Copyright (c) 2014 Will Roberts <wildwilhelm@gmail.com>
Homepage: https://github.com/wroberts/count
This project is licensed under the terms of the MIT license (see LICENSE.md).
count works similarly to sort fruit | uniq -c. The output is
tab-separated and in alphabetical order.
addcount sums two count files produced by count, assuming that the
files are sorted in alphabetical order.
sortalph takes count data as produced by count and sorts it
alphabetically; it can also be used to sum two (or more) count files
together (even if they're not in alphabetical order):
`cat COUNT1 COUNT2 | sortalph`
sortnum is a script that calls sort -nr.
threshcount reads a count file as produced by count and outputs
only those lines whose counts are greater than the given threshold
argument.
shuffle is a short Python script which reads in a file and outputs
its lines in random order. shuf in the
GNU Coreutils is faster and
more flexible.
From tarball:
tar xf count-1.0.tar.gz
cd count-1.0/
./configure
make install
From github:
autoreconf --install
mkdir build
cd build
../configure
make install
count is faster than sort | uniq -c, but can use much more memory:
$ cat BIGFILE | wc
1653677 21751482 75598346
$ time (cat BIGFILE | sort | uniq -c > /dev/null)
real 0m50.933s
user 0m55.267s
sys 0m0.347s
$ time (cat BIGFILE | count > /dev/null)
real 0m9.233s
user 0m9.357s
sys 0m0.453s
Most of the count tools can be replicated with trivial awk scripts.
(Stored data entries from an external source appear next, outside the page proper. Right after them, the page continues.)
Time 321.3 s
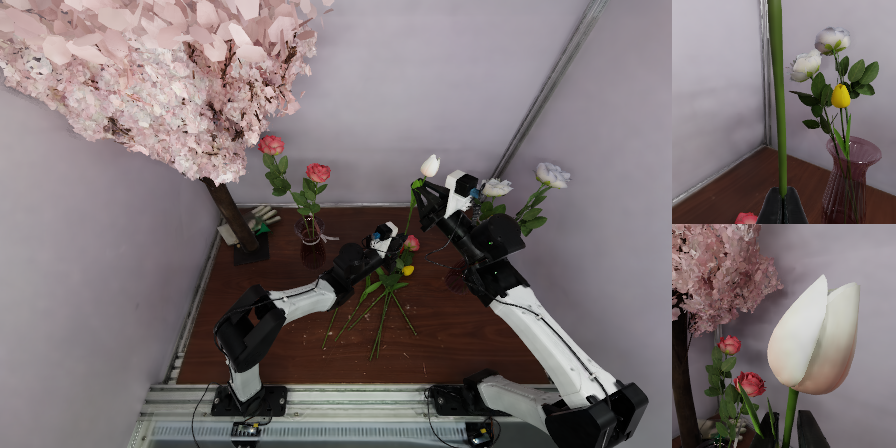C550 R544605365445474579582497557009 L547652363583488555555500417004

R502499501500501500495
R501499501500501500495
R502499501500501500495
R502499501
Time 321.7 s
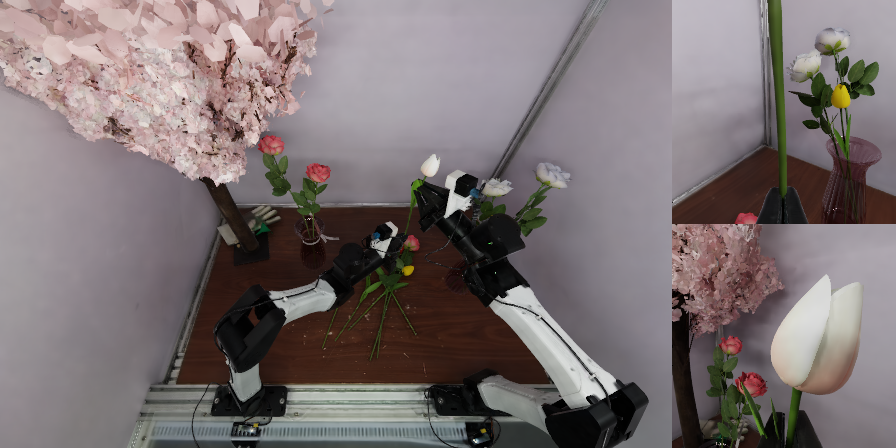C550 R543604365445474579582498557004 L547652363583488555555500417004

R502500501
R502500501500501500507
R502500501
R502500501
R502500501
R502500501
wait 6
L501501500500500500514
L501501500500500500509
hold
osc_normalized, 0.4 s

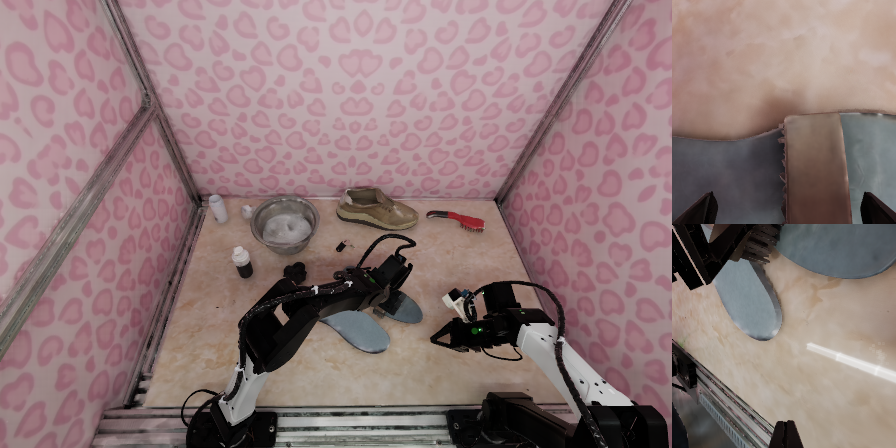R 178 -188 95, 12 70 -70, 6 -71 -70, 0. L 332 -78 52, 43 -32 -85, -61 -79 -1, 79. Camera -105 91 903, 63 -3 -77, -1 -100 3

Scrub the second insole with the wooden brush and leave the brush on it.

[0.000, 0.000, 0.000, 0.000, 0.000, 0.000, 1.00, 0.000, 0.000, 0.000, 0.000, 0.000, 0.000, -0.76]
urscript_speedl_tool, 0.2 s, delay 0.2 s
Usually, the compiled binaries are faster.
count is equivalent to, though faster than:
awk '{c[$0]++} END {OFS="\t"; for (x in c) print c[x], x}' | sort -k2
sortalph is equivalent to, though faster than:
awk 'BEGIN{FS=OFS="\t"} {v=$1; $1=""; c[substr($0,2)]+=v} END {for (x in c) print c[x], x}' | sort -k2
threshcount 2 is equivalent to, but slower than:
awk '{if (2 < $1) print $0}'